真面目な人ほど、楽にお金を受け取ることに抵抗を感じることがあります。苦労していないのにお金をもらうのは、申し訳ないと思ってしまいます。

短い時間で終わった仕事に、高い金額をつけてはいけない。楽しんで作った商品から、お金を受け取ってはいけない。

過去に作った商品が、寝ている間に売れる。

それを「楽をしている」と感じる人もいます。

けれど、お金は苦労した量に対するご褒美ではありません。相手が必要としている価値を渡し、その対価として受け取るものです。

あなたが10分で解決できた問題でも、相手は何日も悩んでいたかもしれません。あなたが簡単にできるのは、そこまで長い経験を積んできたからかもしれません。

簡単にできるから、価値が低いわけではない。

簡単にできるところまで積み上げた経験に、価値があります。

だから、好きで書いた文章からお金が生まれてもいい。過去に作った商品が、今日売れてもいいのです。

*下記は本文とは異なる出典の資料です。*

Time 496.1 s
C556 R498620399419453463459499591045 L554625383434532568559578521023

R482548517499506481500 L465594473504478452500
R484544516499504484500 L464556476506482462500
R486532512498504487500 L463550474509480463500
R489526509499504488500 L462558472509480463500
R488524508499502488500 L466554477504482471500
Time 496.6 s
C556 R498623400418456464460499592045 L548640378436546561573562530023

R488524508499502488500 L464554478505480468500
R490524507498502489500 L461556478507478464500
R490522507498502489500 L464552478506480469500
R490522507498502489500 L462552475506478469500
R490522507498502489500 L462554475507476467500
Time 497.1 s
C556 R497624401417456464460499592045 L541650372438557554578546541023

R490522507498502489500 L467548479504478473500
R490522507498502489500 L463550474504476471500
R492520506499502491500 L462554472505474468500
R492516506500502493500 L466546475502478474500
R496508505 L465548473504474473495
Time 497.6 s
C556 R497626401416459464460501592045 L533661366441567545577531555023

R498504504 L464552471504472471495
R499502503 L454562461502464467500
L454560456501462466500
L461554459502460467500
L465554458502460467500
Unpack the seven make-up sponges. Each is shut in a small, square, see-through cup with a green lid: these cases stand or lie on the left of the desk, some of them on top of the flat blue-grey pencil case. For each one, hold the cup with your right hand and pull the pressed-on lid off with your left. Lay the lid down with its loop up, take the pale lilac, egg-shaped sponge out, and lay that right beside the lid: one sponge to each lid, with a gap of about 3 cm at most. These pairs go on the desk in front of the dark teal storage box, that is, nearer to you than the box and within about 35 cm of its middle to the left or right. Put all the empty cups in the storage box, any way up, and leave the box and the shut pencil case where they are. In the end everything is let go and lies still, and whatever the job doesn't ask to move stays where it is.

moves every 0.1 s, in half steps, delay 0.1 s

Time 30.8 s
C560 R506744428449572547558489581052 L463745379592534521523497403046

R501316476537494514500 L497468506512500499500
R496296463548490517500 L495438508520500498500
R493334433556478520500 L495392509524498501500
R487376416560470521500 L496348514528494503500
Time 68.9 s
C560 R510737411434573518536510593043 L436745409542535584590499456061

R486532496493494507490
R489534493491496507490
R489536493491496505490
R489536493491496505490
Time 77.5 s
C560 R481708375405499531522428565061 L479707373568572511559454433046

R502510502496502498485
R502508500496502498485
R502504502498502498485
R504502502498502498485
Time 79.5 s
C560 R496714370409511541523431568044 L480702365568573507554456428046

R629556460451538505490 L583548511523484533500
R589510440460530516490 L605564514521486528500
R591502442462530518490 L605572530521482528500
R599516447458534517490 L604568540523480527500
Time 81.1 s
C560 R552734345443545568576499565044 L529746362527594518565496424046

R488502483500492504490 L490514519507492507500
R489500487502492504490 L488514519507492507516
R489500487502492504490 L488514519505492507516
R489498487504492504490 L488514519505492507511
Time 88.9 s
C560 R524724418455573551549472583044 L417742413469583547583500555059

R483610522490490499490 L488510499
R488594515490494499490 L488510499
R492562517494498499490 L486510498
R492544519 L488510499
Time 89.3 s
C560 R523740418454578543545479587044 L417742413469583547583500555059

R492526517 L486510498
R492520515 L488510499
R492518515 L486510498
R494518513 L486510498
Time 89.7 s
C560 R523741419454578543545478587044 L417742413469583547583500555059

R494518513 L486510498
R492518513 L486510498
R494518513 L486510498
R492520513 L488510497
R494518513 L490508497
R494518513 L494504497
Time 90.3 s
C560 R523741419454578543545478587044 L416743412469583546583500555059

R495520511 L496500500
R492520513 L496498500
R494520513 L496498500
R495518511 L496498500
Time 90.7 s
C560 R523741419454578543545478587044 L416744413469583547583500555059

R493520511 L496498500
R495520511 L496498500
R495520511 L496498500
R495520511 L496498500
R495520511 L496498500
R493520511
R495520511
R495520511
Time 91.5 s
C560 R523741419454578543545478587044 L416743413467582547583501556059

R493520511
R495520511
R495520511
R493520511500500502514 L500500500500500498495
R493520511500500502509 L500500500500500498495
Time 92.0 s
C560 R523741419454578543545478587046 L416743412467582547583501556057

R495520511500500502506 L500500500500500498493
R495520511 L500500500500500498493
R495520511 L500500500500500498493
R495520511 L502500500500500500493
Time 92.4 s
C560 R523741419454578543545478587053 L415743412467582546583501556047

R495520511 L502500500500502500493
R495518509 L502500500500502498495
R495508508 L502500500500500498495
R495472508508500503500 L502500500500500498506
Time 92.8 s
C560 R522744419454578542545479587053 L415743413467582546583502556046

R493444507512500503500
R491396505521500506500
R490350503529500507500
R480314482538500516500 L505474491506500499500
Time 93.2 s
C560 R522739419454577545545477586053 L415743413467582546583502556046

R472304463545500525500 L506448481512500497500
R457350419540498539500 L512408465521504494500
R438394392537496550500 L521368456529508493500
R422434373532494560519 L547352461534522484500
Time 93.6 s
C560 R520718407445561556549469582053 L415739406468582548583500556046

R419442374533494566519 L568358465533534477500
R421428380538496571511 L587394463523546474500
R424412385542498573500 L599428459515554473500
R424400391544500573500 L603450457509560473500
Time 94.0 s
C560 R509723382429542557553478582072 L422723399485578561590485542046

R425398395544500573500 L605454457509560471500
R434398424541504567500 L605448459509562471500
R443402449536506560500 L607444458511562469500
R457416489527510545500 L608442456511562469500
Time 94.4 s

苦しまなければ、お金を受け取ってはいけないという決まりはありません。

あなたは、お金を受け取るために、必要以上の苦労を用意していないでしょうか。

自分を守ることに、真面目になる

真面目に生きる人がお金に困るのは、真面目だからではないと思います。真面目さを、自分が耐えることだけに使ってしまうからです。

これからは、真面目さの向け先を変えてもいい。

相手の希望をすべて受け入れるのではなく、自分の時間を守ることに真面目になる。頼まれた金額で働くのではなく、自分が受け取りたい金額を考えることに真面目になる。

毎日頑張った事実だけで安心せず、その頑張りが何につながっているのかを見る。お金の出入りから目をそらさず、未来の自分に何を残せるかを考える。

それは、わがままではありません。

自分の人生に対して、誠実になるということです。

真面目な人がお金に困るのは、真面目だからではない。
自分を守ることだけを、不真面目にしてしまうからかもしれない。

真面目さを捨てる必要はありません。ただ、自分が我慢するために使ってきた真面目さを、自分の暮らしとお金を守るために使い直す。

真面目に苦しまなくても、お金は入ってくる。

それくらいに思って生きたほうが、ちょうどいいのかもしれません。